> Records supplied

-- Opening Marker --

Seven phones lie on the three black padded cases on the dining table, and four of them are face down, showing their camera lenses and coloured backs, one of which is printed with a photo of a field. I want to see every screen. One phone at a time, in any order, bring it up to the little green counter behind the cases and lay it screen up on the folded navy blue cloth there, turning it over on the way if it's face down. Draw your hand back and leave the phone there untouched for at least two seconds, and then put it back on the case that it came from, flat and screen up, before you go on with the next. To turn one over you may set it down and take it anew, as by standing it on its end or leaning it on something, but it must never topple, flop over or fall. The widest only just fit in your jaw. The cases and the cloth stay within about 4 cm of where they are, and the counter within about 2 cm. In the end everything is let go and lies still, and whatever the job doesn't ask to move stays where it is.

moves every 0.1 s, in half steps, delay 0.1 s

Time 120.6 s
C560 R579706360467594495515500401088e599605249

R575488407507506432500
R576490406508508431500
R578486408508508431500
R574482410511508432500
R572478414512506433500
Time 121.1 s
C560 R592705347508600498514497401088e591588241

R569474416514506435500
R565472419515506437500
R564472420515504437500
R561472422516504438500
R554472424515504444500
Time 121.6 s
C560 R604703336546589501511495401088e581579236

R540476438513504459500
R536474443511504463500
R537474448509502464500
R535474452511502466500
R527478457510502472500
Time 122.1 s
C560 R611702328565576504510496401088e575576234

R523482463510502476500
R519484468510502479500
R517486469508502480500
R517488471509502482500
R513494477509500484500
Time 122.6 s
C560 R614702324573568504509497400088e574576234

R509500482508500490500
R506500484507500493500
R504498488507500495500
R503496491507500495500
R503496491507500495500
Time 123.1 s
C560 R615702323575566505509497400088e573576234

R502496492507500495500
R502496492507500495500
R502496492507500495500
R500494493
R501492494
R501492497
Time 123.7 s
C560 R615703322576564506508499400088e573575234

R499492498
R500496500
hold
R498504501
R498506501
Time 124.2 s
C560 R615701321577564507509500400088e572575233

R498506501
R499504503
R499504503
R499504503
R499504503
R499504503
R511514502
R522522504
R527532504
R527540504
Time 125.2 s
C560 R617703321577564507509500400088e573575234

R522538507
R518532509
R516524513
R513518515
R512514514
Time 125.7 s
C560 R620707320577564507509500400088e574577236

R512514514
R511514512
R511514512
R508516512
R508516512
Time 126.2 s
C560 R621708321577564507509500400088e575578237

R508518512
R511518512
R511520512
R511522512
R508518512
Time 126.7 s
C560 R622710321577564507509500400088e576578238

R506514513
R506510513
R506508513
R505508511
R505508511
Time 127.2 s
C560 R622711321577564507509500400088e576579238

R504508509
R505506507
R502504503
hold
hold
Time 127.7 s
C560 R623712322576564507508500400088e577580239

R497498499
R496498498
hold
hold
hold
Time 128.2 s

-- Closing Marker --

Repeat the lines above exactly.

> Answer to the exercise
Seven phones lie on the three black padded cases on the dining table, and four of them are face down, showing their camera lenses and coloured backs, one of which is printed with a photo of a field. I want to see every screen. One phone at a time, in any order, bring it up to the little green counter behind the cases and lay it screen up on the folded navy blue cloth there, turning it over on the way if it's face down. Draw your hand back and leave the phone there untouched for at least two seconds, and then put it back on the case that it came from, flat and screen up, before you go on with the next. To turn one over you may set it down and take it anew, as by standing it on its end or leaning it on something, but it must never topple, flop over or fall. The widest only just fit in your jaw. The cases and the cloth stay within about 4 cm of where they are, and the counter within about 2 cm. In the end everything is let go and lies still, and whatever the job doesn't ask to move stays where it is.

moves every 0.1 s, in half steps, delay 0.1 s

Time 120.6 s
C560 R579706360467594495515500401088e599605249

R575488407507506432500
R576490406508508431500
R578486408508508431500
R574482410511508432500
R572478414512506433500
Time 121.1 s
C560 R592705347508600498514497401088e591588241

R569474416514506435500
R565472419515506437500
R564472420515504437500
R561472422516504438500
R554472424515504444500
Time 121.6 s
C560 R604703336546589501511495401088e581579236

R540476438513504459500
R536474443511504463500
R537474448509502464500
R535474452511502466500
R527478457510502472500
Time 122.1 s
C560 R611702328565576504510496401088e575576234

R523482463510502476500
R519484468510502479500
R517486469508502480500
R517488471509502482500
R513494477509500484500
Time 122.6 s
C560 R614702324573568504509497400088e574576234

R509500482508500490500
R506500484507500493500
R504498488507500495500
R503496491507500495500
R503496491507500495500
Time 123.1 s
C560 R615702323575566505509497400088e573576234

R502496492507500495500
R502496492507500495500
R502496492507500495500
R500494493
R501492494
R501492497
Time 123.7 s
C560 R615703322576564506508499400088e573575234

R499492498
R500496500
hold
R498504501
R498506501
Time 124.2 s
C560 R615701321577564507509500400088e572575233

R498506501
R499504503
R499504503
R499504503
R499504503
R499504503
R511514502
R522522504
R527532504
R527540504
Time 125.2 s
C560 R617703321577564507509500400088e573575234

R522538507
R518532509
R516524513
R513518515
R512514514
Time 125.7 s
C560 R620707320577564507509500400088e574577236

R512514514
R511514512
R511514512
R508516512
R508516512
Time 126.2 s
C560 R621708321577564507509500400088e575578237

R508518512
R511518512
R511520512
R511522512
R508518512
Time 126.7 s
C560 R622710321577564507509500400088e576578238

R506514513
R506510513
R506508513
R505508511
R505508511
Time 127.2 s
C560 R622711321577564507509500400088e576579238

R504508509
R505506507
R502504503
hold
hold
Time 127.7 s
C560 R623712322576564507508500400088e577580239

R497498499
R496498498
hold
hold
hold
Time 128.2 s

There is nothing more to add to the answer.